Will currency manipulation hurt American workers?

Currency manipulation occurs when one country drives the value of its currency down vis-a-vis other currencies, thus giving it an edge in exports. A lot of elites worry that "currency manipulation" is hard to define, and rules against it in the TPP would interfere with sovereign control over monetary policy, since monetary decisions inevitably also affect the value of currencies.

But Robert Scott, an economist with the Economic Policy Institute, thinks there's a relatively reliable way to get to a shared definition of currency manipulation, largely by setting rules for how many assets denominated in a foreign currency a country's central bank or other government institutions can hold. For example, only a very small portion of the U.S. Federal Reserve's balance sheet includes assets denominated in foreign currencies, while Japan holds considerable assets in U.S. dollars.

These sorts of imbalances in who holds how much of whose assets affect global money flows, and there's considerable evidence it's a big — possibly a very big — factor in the size of America's trade deficit. That deficit in turn sucks demand out of the American economy, which has tended to eliminate middle-class jobs.

Some quick and dirty calculations by Baker suggest that — barring an effort to lock down rules on currency manipulation — the TPP's effects on the trade deficit could overwhelm other gains.

Will new copyright protections hurt middle-class workers?

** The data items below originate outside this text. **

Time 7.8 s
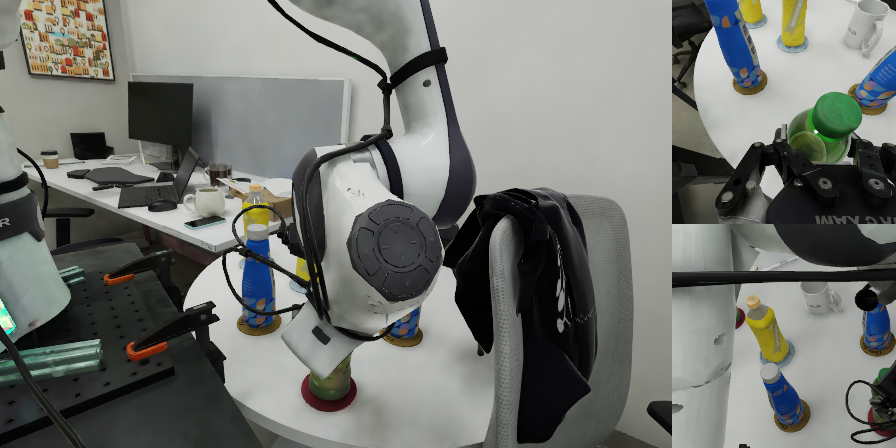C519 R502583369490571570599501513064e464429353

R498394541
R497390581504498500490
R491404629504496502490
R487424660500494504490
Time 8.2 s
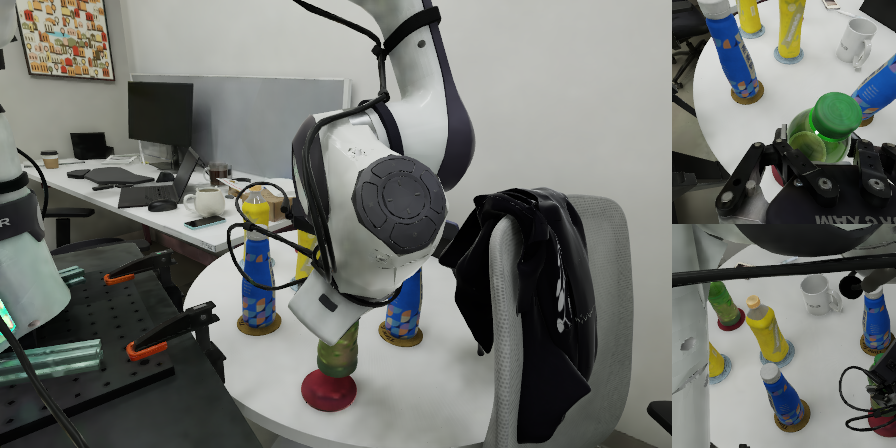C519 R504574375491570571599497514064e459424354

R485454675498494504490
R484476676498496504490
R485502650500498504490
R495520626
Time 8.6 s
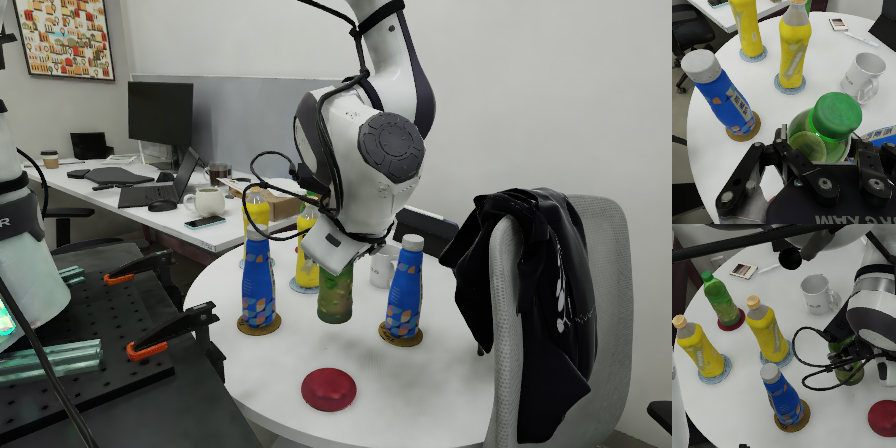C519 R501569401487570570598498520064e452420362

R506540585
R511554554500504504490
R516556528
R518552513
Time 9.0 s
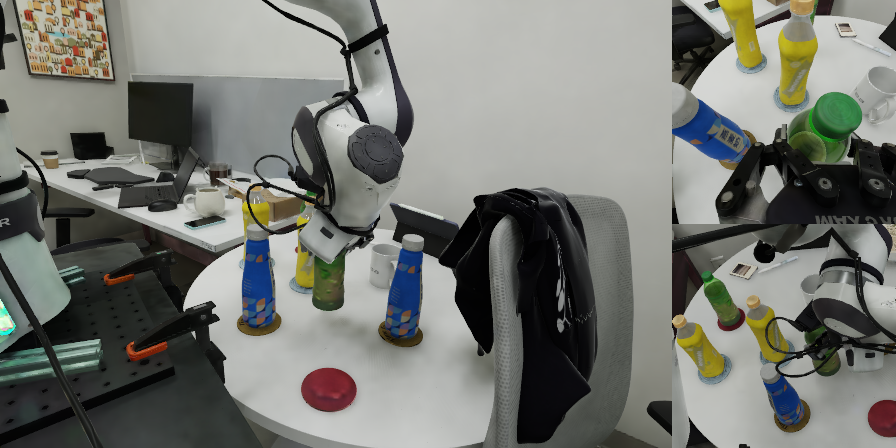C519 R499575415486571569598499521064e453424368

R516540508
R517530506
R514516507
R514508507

One of the big complaints voiced by a lot of major players — media companies, pharmaceutical firms, the tech and internet industry, etc — is chaotic enforcement (or, rather, non-enforcement) of copyright protections overseas. That's certainly an argument for using the TPP to standardize copyright and patent protection across all the countries involved, and to get enforcement up to snuff. But it's not necessarily an argument for the length of patents and copyrights to be further extended. Standardization could just as easily converge on a reduction in length.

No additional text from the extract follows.